Many scholars believe that the strong similarities between Jude and 2 Peter—particularly in 2 Peter 2 and Jude 4–18—indicate that one borrowed from the other or both used a common source, with most favoring Jude as the earlier text, though conservative objections exist. The Epistle of Jude was disputed but gradually accepted as canonical by most churches by the late second century, despite early doubts about its authorship and content due to its rare citation and use of apocryphal sources. Its formal inclusion in the New Testament canon was solidified by the late fourth century.

==Authorship==
The epistle introduces itself with a simple claim of authorship: "Jude, a servant of Jesus Christ and brother of James". "James" is generally taken to mean James, brother of Jesus, a prominent leader in the early church. Introductions would typically refer to a father in the era, so the use of a brother suggests that this would only be done if the brother was famous within the community. Little is known about Jude himself. As the brother of James, it has traditionally meant Jude was also a brother of Jesus, since James is described as being the brother of Jesus. This is why Clement of Alexandria (c. 150–215 AD) wrote in his work "Comments on the Epistle of Jude" that Jude, the author, was a son of Joseph and a brother of Jesus. However, there is a dispute as to whether "brother" means someone who has the same father and mother, or a half-brother, cousin, or more distant familial relationship. This dispute over the true meaning of "brother" grew as the doctrine of the Virgin Birth evolved. For example, Saint Jerome believed that not only Mary but also Joseph were virgins their entire lives, and thus James and by extension Jude were cousins.

Outside the book of Jude, a "Jude" is mentioned five times in the New Testament: three times as Jude the Apostle, and twice as Jude the brother of Jesus (aside from references to Judas Iscariot and Judah, the son of the patriarch Jacob). Debate continues as to whether the author of the epistle is the apostle, the brother of Jesus, both, or neither. Scholars have argued that since the author of the letter has not identified himself as an apostle and also refers to the apostles as a third party, he cannot be identified with Jude the Apostle. Other scholars have drawn the opposite conclusion, which is that, as an apostle, he would not have made a claim of apostleship on his own behalf. Scholars who have defended the authorship of the brother of James as plausible include Richard Bauckham.

A reason to doubt that a relative of Jesus wrote the book is that they are unlikely to have been literate. Jesus's family were common laborers from Aramaic-speaking Galilee, and literary composition skills were overwhelmingly concentrated in the elite in antiquity. Few knew how to read, fewer how to write, and fewer still how to write complicated literary treatises. Jesus himself may have been able to read, presumably in Hebrew, but he was also exceptional and the star of the family. Even if somehow Jude had learned a little of how to read Hebrew, the epistle is written in excellent, complicated Koine Greek, with knowledge of common forms of rhetoric and argument of the era, as well as seeming knowledge of the scriptures in Hebrew.
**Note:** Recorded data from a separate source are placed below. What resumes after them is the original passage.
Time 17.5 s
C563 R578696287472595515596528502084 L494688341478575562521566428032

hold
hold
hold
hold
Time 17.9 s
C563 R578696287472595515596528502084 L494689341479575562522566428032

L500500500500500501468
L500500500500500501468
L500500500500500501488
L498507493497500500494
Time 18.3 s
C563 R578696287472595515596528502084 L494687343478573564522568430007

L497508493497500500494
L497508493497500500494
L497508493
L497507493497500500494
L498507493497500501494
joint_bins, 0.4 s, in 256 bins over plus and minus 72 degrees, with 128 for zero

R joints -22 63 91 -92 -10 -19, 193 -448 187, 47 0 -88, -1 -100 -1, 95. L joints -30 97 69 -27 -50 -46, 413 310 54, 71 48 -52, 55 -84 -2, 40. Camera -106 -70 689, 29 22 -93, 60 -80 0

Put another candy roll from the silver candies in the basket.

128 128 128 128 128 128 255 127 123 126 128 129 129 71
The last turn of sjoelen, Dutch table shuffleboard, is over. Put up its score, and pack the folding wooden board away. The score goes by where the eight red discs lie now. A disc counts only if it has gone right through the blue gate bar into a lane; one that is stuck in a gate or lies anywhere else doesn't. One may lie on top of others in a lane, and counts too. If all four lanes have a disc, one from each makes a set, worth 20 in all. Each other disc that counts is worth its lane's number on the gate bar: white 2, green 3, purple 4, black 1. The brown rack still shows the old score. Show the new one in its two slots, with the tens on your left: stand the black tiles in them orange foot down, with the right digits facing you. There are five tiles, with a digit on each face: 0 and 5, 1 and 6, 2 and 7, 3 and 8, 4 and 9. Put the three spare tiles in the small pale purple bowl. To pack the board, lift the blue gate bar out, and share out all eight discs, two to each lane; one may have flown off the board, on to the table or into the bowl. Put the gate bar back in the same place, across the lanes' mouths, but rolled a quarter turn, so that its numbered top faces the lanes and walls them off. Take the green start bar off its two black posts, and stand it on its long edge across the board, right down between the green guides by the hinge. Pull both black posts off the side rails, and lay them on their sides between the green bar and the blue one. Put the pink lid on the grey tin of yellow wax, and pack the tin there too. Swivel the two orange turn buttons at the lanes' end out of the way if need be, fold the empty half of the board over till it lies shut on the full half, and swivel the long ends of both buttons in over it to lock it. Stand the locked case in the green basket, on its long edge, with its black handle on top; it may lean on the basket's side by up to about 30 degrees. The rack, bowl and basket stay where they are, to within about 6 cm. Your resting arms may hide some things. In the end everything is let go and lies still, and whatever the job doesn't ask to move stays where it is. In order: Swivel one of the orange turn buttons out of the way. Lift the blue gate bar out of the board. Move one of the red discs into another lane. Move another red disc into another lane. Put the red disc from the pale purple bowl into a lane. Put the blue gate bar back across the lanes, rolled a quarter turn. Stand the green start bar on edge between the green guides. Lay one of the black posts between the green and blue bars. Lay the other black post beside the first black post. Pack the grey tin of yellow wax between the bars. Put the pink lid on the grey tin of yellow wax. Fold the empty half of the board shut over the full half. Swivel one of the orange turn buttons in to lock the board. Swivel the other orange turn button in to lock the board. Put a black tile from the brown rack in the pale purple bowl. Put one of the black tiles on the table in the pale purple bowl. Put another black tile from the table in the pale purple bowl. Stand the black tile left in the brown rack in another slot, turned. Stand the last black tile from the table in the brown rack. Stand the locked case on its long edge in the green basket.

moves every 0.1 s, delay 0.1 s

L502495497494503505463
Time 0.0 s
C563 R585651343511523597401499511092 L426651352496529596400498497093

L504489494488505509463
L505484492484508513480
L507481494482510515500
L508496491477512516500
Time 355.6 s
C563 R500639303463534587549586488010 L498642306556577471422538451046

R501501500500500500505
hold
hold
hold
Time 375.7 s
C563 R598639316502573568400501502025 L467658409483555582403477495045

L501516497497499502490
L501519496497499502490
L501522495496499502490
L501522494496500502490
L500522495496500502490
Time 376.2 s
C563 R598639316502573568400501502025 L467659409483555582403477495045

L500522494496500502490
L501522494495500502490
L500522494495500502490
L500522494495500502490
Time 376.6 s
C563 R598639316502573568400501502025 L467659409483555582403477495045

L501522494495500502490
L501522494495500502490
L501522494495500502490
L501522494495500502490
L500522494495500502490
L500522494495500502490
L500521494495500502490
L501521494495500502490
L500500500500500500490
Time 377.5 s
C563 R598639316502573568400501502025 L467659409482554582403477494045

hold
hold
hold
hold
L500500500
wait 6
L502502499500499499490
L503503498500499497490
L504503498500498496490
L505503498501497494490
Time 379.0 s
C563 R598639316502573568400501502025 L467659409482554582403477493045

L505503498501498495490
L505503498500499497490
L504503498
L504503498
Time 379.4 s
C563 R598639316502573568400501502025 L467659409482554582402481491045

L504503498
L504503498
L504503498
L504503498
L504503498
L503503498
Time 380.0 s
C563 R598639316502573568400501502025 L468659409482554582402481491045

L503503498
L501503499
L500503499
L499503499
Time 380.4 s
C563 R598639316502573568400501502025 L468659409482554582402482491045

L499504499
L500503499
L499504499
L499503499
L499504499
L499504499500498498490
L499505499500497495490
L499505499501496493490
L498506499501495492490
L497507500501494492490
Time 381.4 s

All this would be exceptional for a countryside Galilean. Scholars who support the authorship of Jude generally assume that he must have embarked upon extensive travel and missionary work among Hellenized Jews to master Greek as the author did. Ultimately, it is impossible to know more details of Jude's life for sure. One early Christian tradition states that Jude's grandchildren were brought before Emperor Domitian and interrogated; in the story, they defended themselves as not rebels and mere poor laborers eking out what they could from a single patch of land. While the story is clearly apocryphal – Roman emperors did not generally interrogate Galilean peasants – it does suggest that early Christians remembered Jude's family as lower-class laborers, not literate elites.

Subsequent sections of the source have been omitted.